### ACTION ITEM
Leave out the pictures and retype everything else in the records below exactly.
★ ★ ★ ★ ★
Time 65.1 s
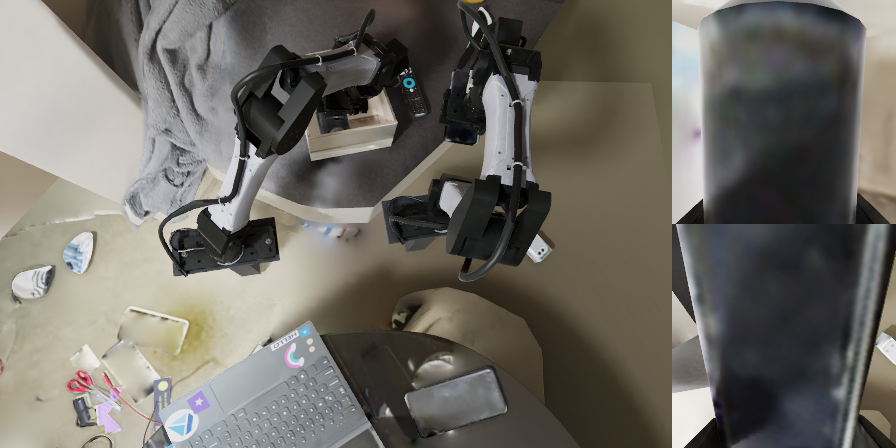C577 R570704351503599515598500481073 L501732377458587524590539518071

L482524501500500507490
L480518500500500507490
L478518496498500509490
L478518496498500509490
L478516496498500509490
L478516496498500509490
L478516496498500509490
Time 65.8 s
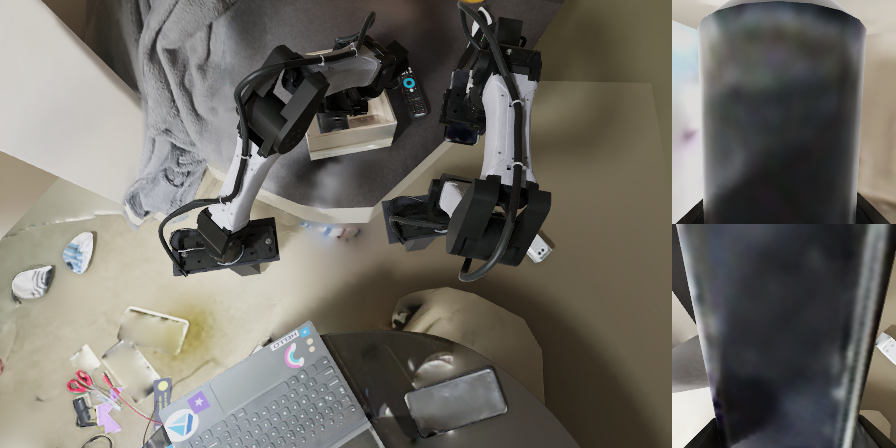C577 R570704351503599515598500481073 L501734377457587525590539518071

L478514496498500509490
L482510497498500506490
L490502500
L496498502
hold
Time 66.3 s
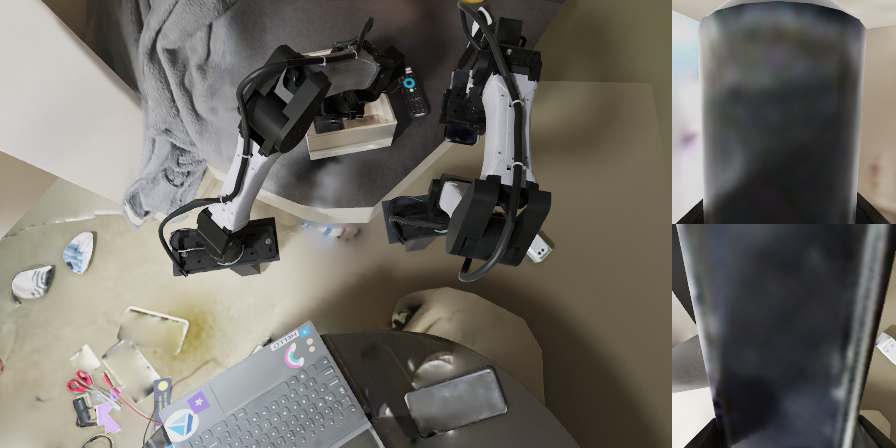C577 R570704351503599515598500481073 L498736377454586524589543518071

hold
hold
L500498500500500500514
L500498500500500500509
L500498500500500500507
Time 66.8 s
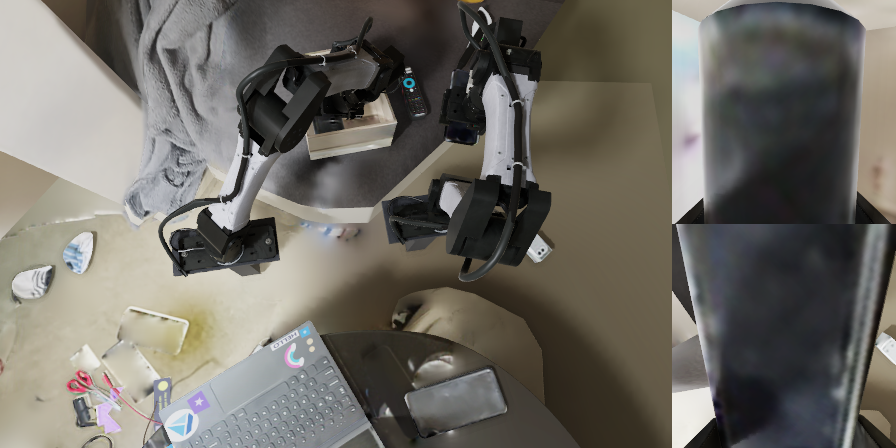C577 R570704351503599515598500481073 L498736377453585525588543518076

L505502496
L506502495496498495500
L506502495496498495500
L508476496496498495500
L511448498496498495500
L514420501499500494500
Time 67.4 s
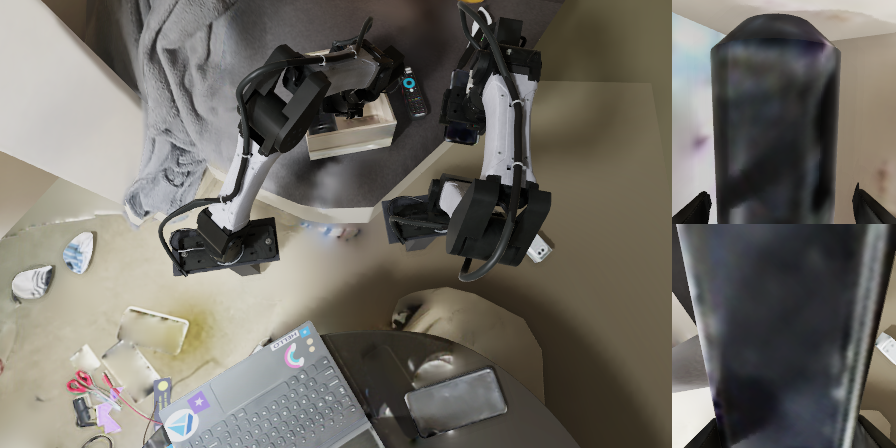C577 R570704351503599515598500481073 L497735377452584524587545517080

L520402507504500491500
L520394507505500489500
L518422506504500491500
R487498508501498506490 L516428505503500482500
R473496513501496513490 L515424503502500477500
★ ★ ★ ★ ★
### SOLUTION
Time 65.1 s
C577 R570704351503599515598500481073 L501732377458587524590539518071

L482524501500500507490
L480518500500500507490
L478518496498500509490
L478518496498500509490
L478516496498500509490
L478516496498500509490
L478516496498500509490
Time 65.8 s
C577 R570704351503599515598500481073 L501734377457587525590539518071

L478514496498500509490
L482510497498500506490
L490502500
L496498502
hold
Time 66.3 s
C577 R570704351503599515598500481073 L498736377454586524589543518071

hold
hold
L500498500500500500514
L500498500500500500509
L500498500500500500507
Time 66.8 s
C577 R570704351503599515598500481073 L498736377453585525588543518076

L505502496
L506502495496498495500
L506502495496498495500
L508476496496498495500
L511448498496498495500
L514420501499500494500
Time 67.4 s
C577 R570704351503599515598500481073 L497735377452584524587545517080

L520402507504500491500
L520394507505500489500
L518422506504500491500
R487498508501498506490 L516428505503500482500
R473496513501496513490 L515424503502500477500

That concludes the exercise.